$A$ pipe $60 \ cm$ long and open at both ends produces harmonics. Which harmonic mode of the pipe resonates with a $2.2 \ kHz$ source? (Speed of sound in air $= 330 \ m/s$) (Neglect end correction)

An open organ pipe of length $l$ is sounded together with another open organ pipe of length $(l+l_1)$ in their fundamental modes. Speed of sound in air is $V$. The beat frequency heard will be $(l_1 \ll l)$

The fundamental frequency of a closed pipe is $220 \ Hz$. If $\frac{1}{4}$ of the pipe is filled with water,the frequency of the first overtone of the pipe now is ..... $Hz$.

The second overtone of an open organ pipe has the same frequency as the first overtone of a closed organ pipe $L$ metre long. The length of the open pipe will be:

In a resonance tube experiment,the first and second resonance are heard when the water level is $24.1 \ cm$ and $74.1 \ cm$ respectively,below the open end of the tube. The inner diameter of the tube is (in $cm$)

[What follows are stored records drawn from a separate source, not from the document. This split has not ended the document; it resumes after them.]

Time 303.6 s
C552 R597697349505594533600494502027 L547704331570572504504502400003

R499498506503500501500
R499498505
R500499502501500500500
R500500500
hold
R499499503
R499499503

$A$ closed organ pipe and an open organ pipe have the same length $L$. When they are vibrating simultaneously in their first overtone,they produce $3$ beats per second. If the length of the open pipe is reduced to $\frac{1}{3}$ of its original length and the length of the closed pipe is increased to $3$ times its original length,calculate the number of beats produced per second. (Neglect end correction)